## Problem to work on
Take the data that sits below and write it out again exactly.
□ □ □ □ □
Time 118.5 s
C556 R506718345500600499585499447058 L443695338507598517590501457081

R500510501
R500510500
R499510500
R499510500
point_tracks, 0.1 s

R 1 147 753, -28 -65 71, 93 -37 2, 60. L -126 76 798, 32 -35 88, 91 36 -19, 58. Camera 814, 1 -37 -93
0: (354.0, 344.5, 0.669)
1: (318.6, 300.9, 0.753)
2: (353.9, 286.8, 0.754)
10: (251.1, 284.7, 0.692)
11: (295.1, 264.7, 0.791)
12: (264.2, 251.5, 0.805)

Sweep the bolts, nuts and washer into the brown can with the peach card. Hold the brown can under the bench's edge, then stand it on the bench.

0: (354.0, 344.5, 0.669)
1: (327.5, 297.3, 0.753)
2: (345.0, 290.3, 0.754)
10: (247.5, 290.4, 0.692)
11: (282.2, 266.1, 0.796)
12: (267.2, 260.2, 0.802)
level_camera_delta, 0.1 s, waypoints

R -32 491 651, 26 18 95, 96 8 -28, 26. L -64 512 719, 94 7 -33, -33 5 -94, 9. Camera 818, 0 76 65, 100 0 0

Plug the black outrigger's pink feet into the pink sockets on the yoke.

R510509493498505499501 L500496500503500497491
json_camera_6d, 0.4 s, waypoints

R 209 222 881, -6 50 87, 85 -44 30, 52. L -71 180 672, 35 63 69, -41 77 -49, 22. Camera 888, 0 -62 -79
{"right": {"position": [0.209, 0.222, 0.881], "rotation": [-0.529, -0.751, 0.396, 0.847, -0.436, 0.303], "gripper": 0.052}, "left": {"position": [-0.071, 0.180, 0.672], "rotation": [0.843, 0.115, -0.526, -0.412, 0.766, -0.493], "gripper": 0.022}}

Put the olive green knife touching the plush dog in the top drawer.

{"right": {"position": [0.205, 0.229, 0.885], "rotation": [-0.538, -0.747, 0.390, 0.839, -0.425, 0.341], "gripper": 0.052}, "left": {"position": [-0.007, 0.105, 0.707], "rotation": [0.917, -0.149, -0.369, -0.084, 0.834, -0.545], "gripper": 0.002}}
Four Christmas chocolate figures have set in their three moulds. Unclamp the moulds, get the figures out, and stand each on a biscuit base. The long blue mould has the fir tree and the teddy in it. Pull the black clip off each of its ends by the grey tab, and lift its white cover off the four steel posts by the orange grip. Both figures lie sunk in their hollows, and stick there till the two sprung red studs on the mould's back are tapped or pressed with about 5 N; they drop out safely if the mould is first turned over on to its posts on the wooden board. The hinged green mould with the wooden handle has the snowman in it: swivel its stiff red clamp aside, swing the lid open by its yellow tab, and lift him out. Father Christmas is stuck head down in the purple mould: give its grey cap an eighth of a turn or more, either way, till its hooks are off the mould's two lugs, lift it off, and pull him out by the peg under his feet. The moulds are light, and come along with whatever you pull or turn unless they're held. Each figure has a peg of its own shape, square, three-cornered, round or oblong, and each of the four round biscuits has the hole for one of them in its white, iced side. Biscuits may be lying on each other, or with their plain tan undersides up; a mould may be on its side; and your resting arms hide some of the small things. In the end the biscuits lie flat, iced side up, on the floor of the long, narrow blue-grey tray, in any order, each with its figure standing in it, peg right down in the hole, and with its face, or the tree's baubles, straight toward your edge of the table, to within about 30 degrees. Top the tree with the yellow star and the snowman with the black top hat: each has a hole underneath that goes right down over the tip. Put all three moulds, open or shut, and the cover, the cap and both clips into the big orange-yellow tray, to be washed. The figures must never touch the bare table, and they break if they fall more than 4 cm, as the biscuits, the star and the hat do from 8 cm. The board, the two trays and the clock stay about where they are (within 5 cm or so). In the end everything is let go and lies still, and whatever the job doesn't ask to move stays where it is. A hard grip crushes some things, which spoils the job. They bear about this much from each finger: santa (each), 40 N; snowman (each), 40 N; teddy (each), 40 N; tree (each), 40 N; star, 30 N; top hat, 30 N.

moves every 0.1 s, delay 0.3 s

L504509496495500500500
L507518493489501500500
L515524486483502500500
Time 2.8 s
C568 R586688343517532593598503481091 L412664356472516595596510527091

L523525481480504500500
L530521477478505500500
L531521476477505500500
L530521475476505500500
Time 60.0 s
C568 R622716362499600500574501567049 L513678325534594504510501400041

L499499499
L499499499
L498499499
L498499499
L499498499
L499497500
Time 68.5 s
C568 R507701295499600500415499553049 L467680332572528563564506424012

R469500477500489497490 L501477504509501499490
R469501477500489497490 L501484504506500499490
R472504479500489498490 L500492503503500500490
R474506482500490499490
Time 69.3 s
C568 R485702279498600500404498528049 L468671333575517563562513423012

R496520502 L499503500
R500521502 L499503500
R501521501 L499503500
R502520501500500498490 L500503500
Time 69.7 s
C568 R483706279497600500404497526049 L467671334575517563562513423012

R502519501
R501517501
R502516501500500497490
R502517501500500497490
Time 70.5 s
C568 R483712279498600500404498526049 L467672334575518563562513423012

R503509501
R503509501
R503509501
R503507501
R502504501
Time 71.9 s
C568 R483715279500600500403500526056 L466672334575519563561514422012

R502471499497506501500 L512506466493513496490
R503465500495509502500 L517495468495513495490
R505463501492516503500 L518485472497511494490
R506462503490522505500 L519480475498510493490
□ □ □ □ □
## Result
Time 118.5 s
C556 R506718345500600499585499447058 L443695338507598517590501457081

R500510501
R500510500
R499510500
R499510500
point_tracks, 0.1 s

R 1 147 753, -28 -65 71, 93 -37 2, 60. L -126 76 798, 32 -35 88, 91 36 -19, 58. Camera 814, 1 -37 -93
0: (354.0, 344.5, 0.669)
1: (318.6, 300.9, 0.753)
2: (353.9, 286.8, 0.754)
10: (251.1, 284.7, 0.692)
11: (295.1, 264.7, 0.791)
12: (264.2, 251.5, 0.805)

Sweep the bolts, nuts and washer into the brown can with the peach card. Hold the brown can under the bench's edge, then stand it on the bench.

0: (354.0, 344.5, 0.669)
1: (327.5, 297.3, 0.753)
2: (345.0, 290.3, 0.754)
10: (247.5, 290.4, 0.692)
11: (282.2, 266.1, 0.796)
12: (267.2, 260.2, 0.802)
level_camera_delta, 0.1 s, waypoints

R -32 491 651, 26 18 95, 96 8 -28, 26. L -64 512 719, 94 7 -33, -33 5 -94, 9. Camera 818, 0 76 65, 100 0 0

Plug the black outrigger's pink feet into the pink sockets on the yoke.

R510509493498505499501 L500496500503500497491
json_camera_6d, 0.4 s, waypoints

R 209 222 881, -6 50 87, 85 -44 30, 52. L -71 180 672, 35 63 69, -41 77 -49, 22. Camera 888, 0 -62 -79
{"right": {"position": [0.209, 0.222, 0.881], "rotation": [-0.529, -0.751, 0.396, 0.847, -0.436, 0.303], "gripper": 0.052}, "left": {"position": [-0.071, 0.180, 0.672], "rotation": [0.843, 0.115, -0.526, -0.412, 0.766, -0.493], "gripper": 0.022}}

Put the olive green knife touching the plush dog in the top drawer.

{"right": {"position": [0.205, 0.229, 0.885], "rotation": [-0.538, -0.747, 0.390, 0.839, -0.425, 0.341], "gripper": 0.052}, "left": {"position": [-0.007, 0.105, 0.707], "rotation": [0.917, -0.149, -0.369, -0.084, 0.834, -0.545], "gripper": 0.002}}
Four Christmas chocolate figures have set in their three moulds. Unclamp the moulds, get the figures out, and stand each on a biscuit base. The long blue mould has the fir tree and the teddy in it. Pull the black clip off each of its ends by the grey tab, and lift its white cover off the four steel posts by the orange grip. Both figures lie sunk in their hollows, and stick there till the two sprung red studs on the mould's back are tapped or pressed with about 5 N; they drop out safely if the mould is first turned over on to its posts on the wooden board. The hinged green mould with the wooden handle has the snowman in it: swivel its stiff red clamp aside, swing the lid open by its yellow tab, and lift him out. Father Christmas is stuck head down in the purple mould: give its grey cap an eighth of a turn or more, either way, till its hooks are off the mould's two lugs, lift it off, and pull him out by the peg under his feet. The moulds are light, and come along with whatever you pull or turn unless they're held. Each figure has a peg of its own shape, square, three-cornered, round or oblong, and each of the four round biscuits has the hole for one of them in its white, iced side. Biscuits may be lying on each other, or with their plain tan undersides up; a mould may be on its side; and your resting arms hide some of the small things. In the end the biscuits lie flat, iced side up, on the floor of the long, narrow blue-grey tray, in any order, each with its figure standing in it, peg right down in the hole, and with its face, or the tree's baubles, straight toward your edge of the table, to within about 30 degrees. Top the tree with the yellow star and the snowman with the black top hat: each has a hole underneath that goes right down over the tip. Put all three moulds, open or shut, and the cover, the cap and both clips into the big orange-yellow tray, to be washed. The figures must never touch the bare table, and they break if they fall more than 4 cm, as the biscuits, the star and the hat do from 8 cm. The board, the two trays and the clock stay about where they are (within 5 cm or so). In the end everything is let go and lies still, and whatever the job doesn't ask to move stays where it is. A hard grip crushes some things, which spoils the job. They bear about this much from each finger: santa (each), 40 N; snowman (each), 40 N; teddy (each), 40 N; tree (each), 40 N; star, 30 N; top hat, 30 N.

moves every 0.1 s, delay 0.3 s

L504509496495500500500
L507518493489501500500
L515524486483502500500
Time 2.8 s
C568 R586688343517532593598503481091 L412664356472516595596510527091

L523525481480504500500
L530521477478505500500
L531521476477505500500
L530521475476505500500
Time 60.0 s
C568 R622716362499600500574501567049 L513678325534594504510501400041

L499499499
L499499499
L498499499
L498499499
L499498499
L499497500
Time 68.5 s
C568 R507701295499600500415499553049 L467680332572528563564506424012

R469500477500489497490 L501477504509501499490
R469501477500489497490 L501484504506500499490
R472504479500489498490 L500492503503500500490
R474506482500490499490
Time 69.3 s
C568 R485702279498600500404498528049 L468671333575517563562513423012

R496520502 L499503500
R500521502 L499503500
R501521501 L499503500
R502520501500500498490 L500503500
Time 69.7 s
C568 R483706279497600500404497526049 L467671334575517563562513423012

R502519501
R501517501
R502516501500500497490
R502517501500500497490
Time 70.5 s
C568 R483712279498600500404498526049 L467672334575518563562513423012

R503509501
R503509501
R503509501
R503507501
R502504501
Time 71.9 s
C568 R483715279500600500403500526056 L466672334575519563561514422012

R502471499497506501500 L512506466493513496490
R503465500495509502500 L517495468495513495490
R505463501492516503500 L518485472497511494490
R506462503490522505500 L519480475498510493490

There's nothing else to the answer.